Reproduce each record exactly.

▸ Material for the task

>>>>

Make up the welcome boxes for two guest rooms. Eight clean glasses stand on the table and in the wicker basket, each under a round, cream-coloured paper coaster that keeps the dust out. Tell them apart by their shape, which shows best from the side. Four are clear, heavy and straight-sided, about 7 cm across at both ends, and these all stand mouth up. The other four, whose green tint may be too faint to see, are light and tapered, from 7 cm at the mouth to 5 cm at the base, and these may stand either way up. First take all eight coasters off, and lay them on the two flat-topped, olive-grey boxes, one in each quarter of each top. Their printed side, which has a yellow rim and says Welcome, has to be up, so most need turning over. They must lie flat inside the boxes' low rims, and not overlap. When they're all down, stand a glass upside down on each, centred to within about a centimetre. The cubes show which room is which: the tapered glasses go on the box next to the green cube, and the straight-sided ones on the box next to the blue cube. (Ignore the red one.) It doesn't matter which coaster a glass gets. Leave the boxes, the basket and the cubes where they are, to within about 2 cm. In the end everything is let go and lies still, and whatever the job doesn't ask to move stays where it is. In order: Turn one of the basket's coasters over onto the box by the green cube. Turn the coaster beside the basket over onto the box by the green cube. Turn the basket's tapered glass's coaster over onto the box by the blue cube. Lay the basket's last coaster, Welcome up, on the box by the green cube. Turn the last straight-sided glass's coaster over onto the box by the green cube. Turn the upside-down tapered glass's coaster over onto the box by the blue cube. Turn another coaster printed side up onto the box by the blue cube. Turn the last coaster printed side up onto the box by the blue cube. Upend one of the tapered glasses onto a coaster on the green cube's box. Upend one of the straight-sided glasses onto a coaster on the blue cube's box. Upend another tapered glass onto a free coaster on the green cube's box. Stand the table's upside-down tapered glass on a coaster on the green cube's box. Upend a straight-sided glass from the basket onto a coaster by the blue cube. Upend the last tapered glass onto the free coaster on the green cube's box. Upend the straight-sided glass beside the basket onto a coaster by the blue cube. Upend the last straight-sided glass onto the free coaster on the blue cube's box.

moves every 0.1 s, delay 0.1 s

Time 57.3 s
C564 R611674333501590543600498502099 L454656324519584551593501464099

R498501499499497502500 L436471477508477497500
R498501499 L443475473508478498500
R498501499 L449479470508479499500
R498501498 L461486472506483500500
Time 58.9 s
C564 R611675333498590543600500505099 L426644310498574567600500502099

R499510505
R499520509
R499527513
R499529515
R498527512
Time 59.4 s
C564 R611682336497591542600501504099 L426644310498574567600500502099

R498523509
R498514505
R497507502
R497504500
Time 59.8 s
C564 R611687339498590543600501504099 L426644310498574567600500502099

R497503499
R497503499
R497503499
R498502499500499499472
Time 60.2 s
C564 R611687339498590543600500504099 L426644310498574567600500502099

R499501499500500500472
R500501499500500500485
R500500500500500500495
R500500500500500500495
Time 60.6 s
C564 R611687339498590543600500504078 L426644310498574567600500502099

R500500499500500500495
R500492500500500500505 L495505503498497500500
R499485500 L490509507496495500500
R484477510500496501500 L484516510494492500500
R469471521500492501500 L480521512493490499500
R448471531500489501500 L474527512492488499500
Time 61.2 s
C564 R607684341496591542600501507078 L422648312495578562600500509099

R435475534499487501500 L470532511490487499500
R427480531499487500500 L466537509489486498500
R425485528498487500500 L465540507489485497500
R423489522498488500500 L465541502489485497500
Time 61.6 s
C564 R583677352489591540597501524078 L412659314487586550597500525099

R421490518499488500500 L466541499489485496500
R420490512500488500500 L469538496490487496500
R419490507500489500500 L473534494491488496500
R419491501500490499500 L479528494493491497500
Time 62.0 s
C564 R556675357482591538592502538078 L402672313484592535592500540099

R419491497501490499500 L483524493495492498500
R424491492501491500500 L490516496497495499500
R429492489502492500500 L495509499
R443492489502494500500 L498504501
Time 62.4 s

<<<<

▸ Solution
Make up the welcome boxes for two guest rooms. Eight clean glasses stand on the table and in the wicker basket, each under a round, cream-coloured paper coaster that keeps the dust out. Tell them apart by their shape, which shows best from the side. Four are clear, heavy and straight-sided, about 7 cm across at both ends, and these all stand mouth up. The other four, whose green tint may be too faint to see, are light and tapered, from 7 cm at the mouth to 5 cm at the base, and these may stand either way up. First take all eight coasters off, and lay them on the two flat-topped, olive-grey boxes, one in each quarter of each top. Their printed side, which has a yellow rim and says Welcome, has to be up, so most need turning over. They must lie flat inside the boxes' low rims, and not overlap. When they're all down, stand a glass upside down on each, centred to within about a centimetre. The cubes show which room is which: the tapered glasses go on the box next to the green cube, and the straight-sided ones on the box next to the blue cube. (Ignore the red one.) It doesn't matter which coaster a glass gets. Leave the boxes, the basket and the cubes where they are, to within about 2 cm. In the end everything is let go and lies still, and whatever the job doesn't ask to move stays where it is. In order: Turn one of the basket's coasters over onto the box by the green cube. Turn the coaster beside the basket over onto the box by the green cube. Turn the basket's tapered glass's coaster over onto the box by the blue cube. Lay the basket's last coaster, Welcome up, on the box by the green cube. Turn the last straight-sided glass's coaster over onto the box by the green cube. Turn the upside-down tapered glass's coaster over onto the box by the blue cube. Turn another coaster printed side up onto the box by the blue cube. Turn the last coaster printed side up onto the box by the blue cube. Upend one of the tapered glasses onto a coaster on the green cube's box. Upend one of the straight-sided glasses onto a coaster on the blue cube's box. Upend another tapered glass onto a free coaster on the green cube's box. Stand the table's upside-down tapered glass on a coaster on the green cube's box. Upend a straight-sided glass from the basket onto a coaster by the blue cube. Upend the last tapered glass onto the free coaster on the green cube's box. Upend the straight-sided glass beside the basket onto a coaster by the blue cube. Upend the last straight-sided glass onto the free coaster on the blue cube's box.

moves every 0.1 s, delay 0.1 s

Time 57.3 s
C564 R611674333501590543600498502099 L454656324519584551593501464099

R498501499499497502500 L436471477508477497500
R498501499 L443475473508478498500
R498501499 L449479470508479499500
R498501498 L461486472506483500500
Time 58.9 s
C564 R611675333498590543600500505099 L426644310498574567600500502099

R499510505
R499520509
R499527513
R499529515
R498527512
Time 59.4 s
C564 R611682336497591542600501504099 L426644310498574567600500502099

R498523509
R498514505
R497507502
R497504500
Time 59.8 s
C564 R611687339498590543600501504099 L426644310498574567600500502099

R497503499
R497503499
R497503499
R498502499500499499472
Time 60.2 s
C564 R611687339498590543600500504099 L426644310498574567600500502099

R499501499500500500472
R500501499500500500485
R500500500500500500495
R500500500500500500495
Time 60.6 s
C564 R611687339498590543600500504078 L426644310498574567600500502099

R500500499500500500495
R500492500500500500505 L495505503498497500500
R499485500 L490509507496495500500
R484477510500496501500 L484516510494492500500
R469471521500492501500 L480521512493490499500
R448471531500489501500 L474527512492488499500
Time 61.2 s
C564 R607684341496591542600501507078 L422648312495578562600500509099

R435475534499487501500 L470532511490487499500
R427480531499487500500 L466537509489486498500
R425485528498487500500 L465540507489485497500
R423489522498488500500 L465541502489485497500
Time 61.6 s
C564 R583677352489591540597501524078 L412659314487586550597500525099

R421490518499488500500 L466541499489485496500
R420490512500488500500 L469538496490487496500
R419490507500489500500 L473534494491488496500
R419491501500490499500 L479528494493491497500
Time 62.0 s
C564 R556675357482591538592502538078 L402672313484592535592500540099

R419491497501490499500 L483524493495492498500
R424491492501491500500 L490516496497495499500
R429492489502492500500 L495509499
R443492489502494500500 L498504501
Time 62.4 s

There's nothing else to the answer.